Sungguh ironisnya negeri ini, disaat kekayaan para pejabat naik maka naik pula tingkat kemiskinan. Catatan KPK berbanding terbalik dengan kondisi ekonomi penduduk di tanah air secara umum. Badan Pusat Statistik (BPS) melaporkan, bahwa jumlah penduduk miskin pada Maret 2021 mencapai 27,54 juta orang. Jumlah ini hanya menurun tipis 0,01 juta orang dibandingkan  pada September 2020. Namun, jika dibandingkan pada Maret 2020, jumlah penduduk miskin naik 1,12 juta orang.

Kepala BPS Margo Yuwono menuturkan, jumlah penduduk miskin di perkotaan naik 0,01 persen poin. Sementara itu, di desa mengalami penurunan 0,10 persen poin. Adapun kategori penduduk miskin adalah masyarakat yang pengeluaran per kapitanya di bahwa garis kemiskinan (GK) atau kurang dari Rp472.525,00 per kapita per bulan. Garis kemiskinan pada Maret ini naik dari Rp458.947,00 di bulan September 2020. Penyumbang terbesarnya berada pada kategori GK makanan, dengan share sebesar 73,96 persen.

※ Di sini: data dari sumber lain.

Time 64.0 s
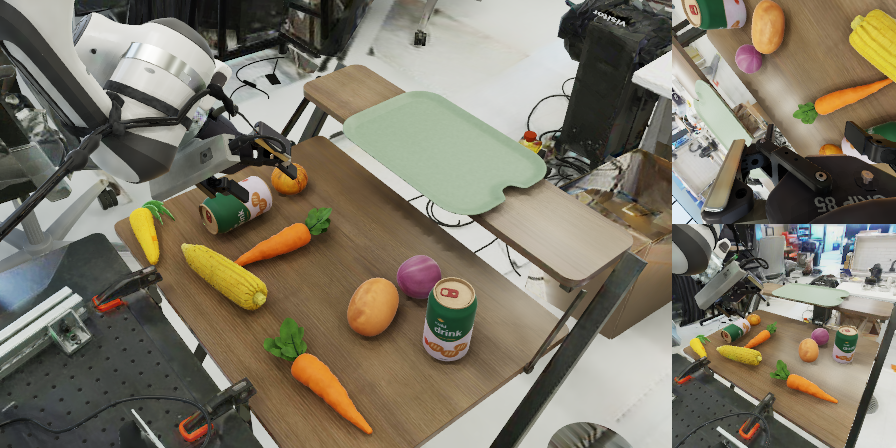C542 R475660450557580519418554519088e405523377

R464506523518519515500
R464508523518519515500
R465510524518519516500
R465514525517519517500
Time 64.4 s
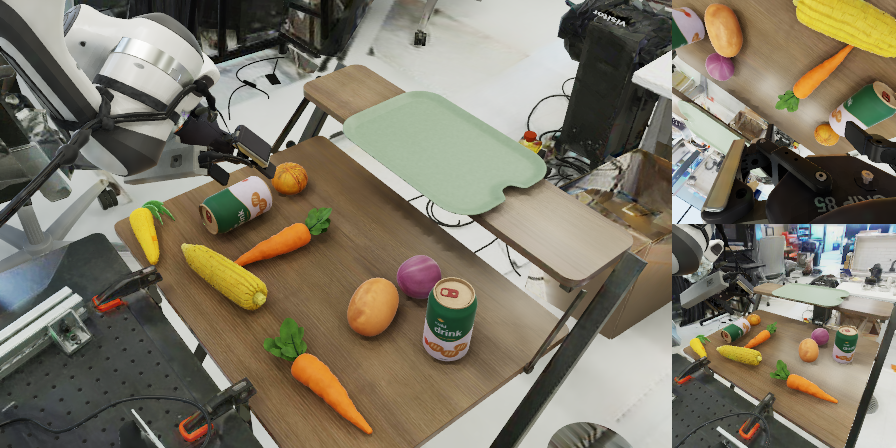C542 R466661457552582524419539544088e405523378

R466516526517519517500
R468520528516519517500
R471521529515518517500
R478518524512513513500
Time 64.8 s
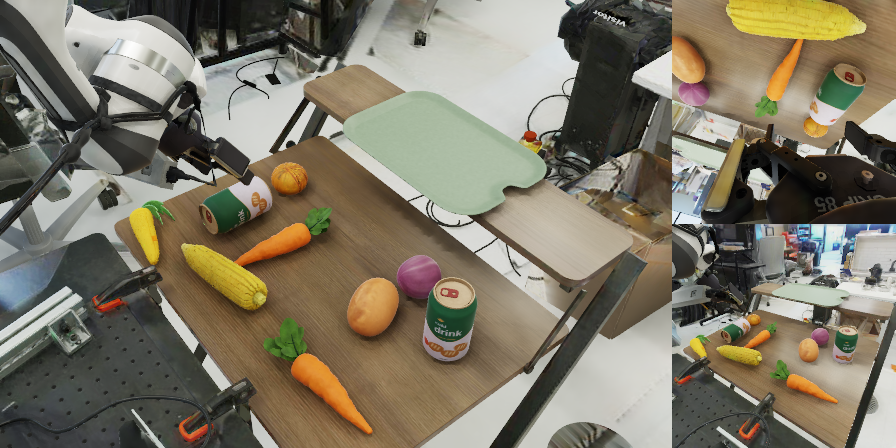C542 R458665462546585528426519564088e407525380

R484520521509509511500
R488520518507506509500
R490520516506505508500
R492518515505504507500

Inilah ironi antara rakyat dan penguasanya. Sebuah fenomena yang tidak mengherankan di sistem demokrasi kapitalistik yang melahirkan lingkaran oligarki. Negara serasa milik golongan dan perorangan. Karena lagi-lagi, rakyatlah yang harus menerima kenyataan pahitnya hidup dalam sistem demokrasi kapitalistik.

Dalam Islam, seorang penguasa atau pejabat haram baginya mengambil harta yang bukan haknya, apalagi memanfaatkan jabatannya untuk hal tersebut. Seperti yang dicontohkan oleh Khalifah Umar bin Khaththab ra. Ia selalu mengaudit jumlah kekayaan pejabatnya sebelum dan sesudah menjabat. Jika terdapat peningkatan harta yang tidak wajar, mereka diminta membuktikan bahwa hasil kekayaan yang mereka dapat bukanlah hasil korupsi atau hal haram lainnya. Bahkan, Khalifah Umar beberapa kali membuat kebijakan mencopot jabatan atau menyita harta bawahannya hanya karena hartanya bertambah, terlebih jika diketahui hartanya itu didapat bukan dari gaji yang diberikan negara.

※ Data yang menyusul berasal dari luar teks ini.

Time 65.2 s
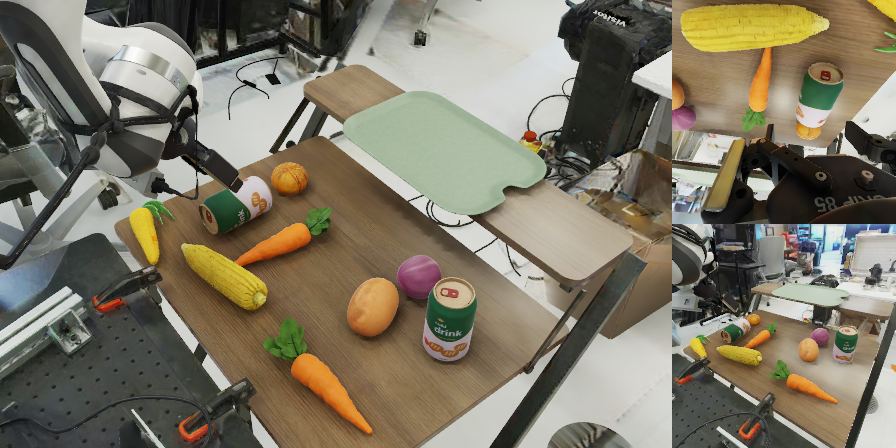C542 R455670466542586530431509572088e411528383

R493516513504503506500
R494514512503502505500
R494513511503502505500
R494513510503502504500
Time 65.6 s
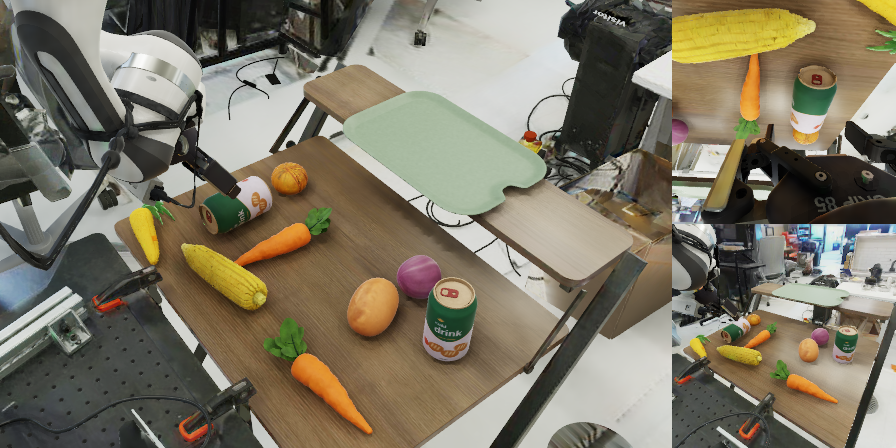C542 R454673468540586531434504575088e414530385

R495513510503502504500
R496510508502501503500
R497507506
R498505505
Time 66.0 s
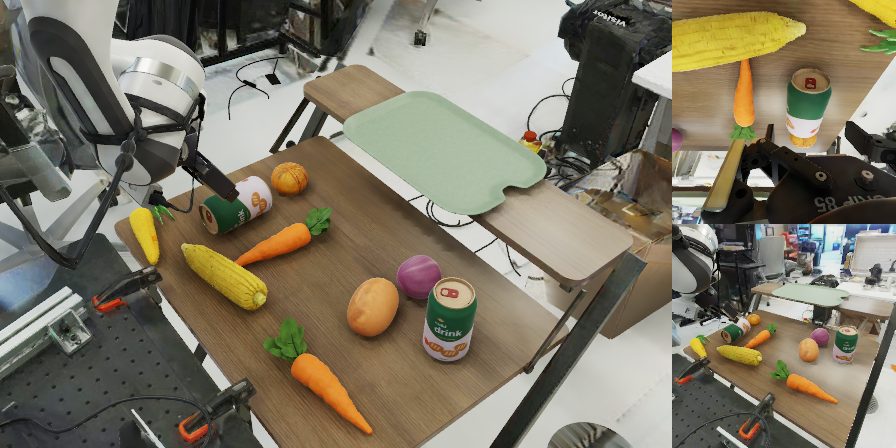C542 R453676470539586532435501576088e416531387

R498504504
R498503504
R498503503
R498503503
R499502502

Khalifah Umar bin Abdul Aziz dan istrinya, misalnya rela mendermakan harta kekayaannya demi rakyat. Mereka lebih memilih hidup sederhana dibanding menanti hisab berat di akhirat. Ada pula Abu Ubaidan bin al-Jarrah, sahabat Nabi saw. dan panglima besar penakluk Negeri Syam. Di dalam rumahnya yang luas, Abu Ubaid hanya memiliki sebilah pedang, baju besi, dan satu kendaraan. Meski Khalifah Umar bin Khathab menyarankan agar ia mengambil sesuatu dari harta berlimpah di sekitarnya, Abu Ubaid menolak. Sang gubernur lebih memilih zuhud dibanding bergelimang harta.

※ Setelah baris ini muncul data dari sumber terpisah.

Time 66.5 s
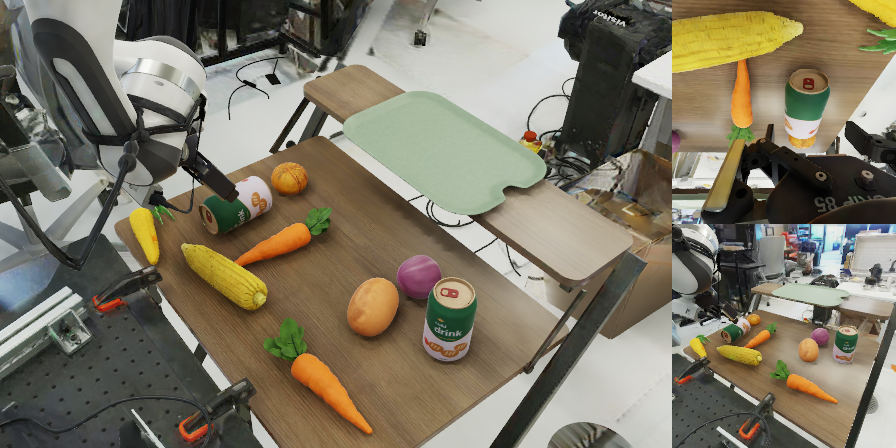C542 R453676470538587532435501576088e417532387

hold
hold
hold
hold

Semua itu tidak akan bisa berjalan tanpa adanya penerapan sistem politik Islam yang mengurusi urusan rakyat. Sistem politik ini juga tidak akan bisa dijalankan tanpa adanya sistem pemerintahan Islam yakni khilafah ala minhajin nubuwwah. Hanya dengan penerapan syariat Islam secara kafah, para pejabat tidak akan sampai tergila-gila dengan harta. Tidak pula memanfaatkan jabatan untuk memperkaya diri. Sebab, jabatan serta harta yang berlimpah akan dihisab di akhirat kelak, akankah menjadi surga atau neraka baginya.